Blocking A1AT. (A) The sequence surrounding the PiZ allele in A1AT is shown (central base, R/Y). G/C is the wild-type sequence and A/T is the PiZ allele. LNAs are named with an F if identical to the top strand and R if identical to the bottom strand. The number adjacent to F/R indicates where the PiZ allele is in the LNA. Individual LNAs and how they overlap are shaded. Because each LNA varies by two in length, the alternating LNAs are positioned identically in these series. Based on potency in initial studies at 1 and 10 µM, concentrations were titrated to obtain good but not complete blocking at the lowest concentrations used.

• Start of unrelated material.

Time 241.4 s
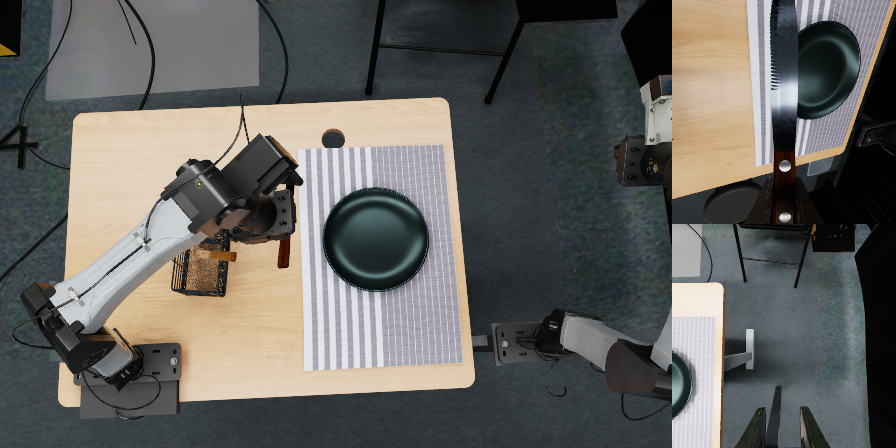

The lowest concentration for A1AT_R1-2 was 0.1 µM, followed by A1AT_F3-2, A1AT_R3-2, and A1AT_R5-2 at 0.2 µM, A1AT_F5-2 and A1AT_R7-2 at 0.5 µM, A1AT_F7-2 at 1 µM, and A1AT_F1-2 at 3.3 µM. (B) Blocking of wild-type DNA with LNA concentrations listed in (A). (C) Blocking of PiZ DNA with LNA concentrations listed in (A). (D) Blocking of PiZ DNA with LNA concentrations 16-fold higher than listed in (A). Data is not shown for the 16 × wild-type DNA because all LNAs completely blocked amplification.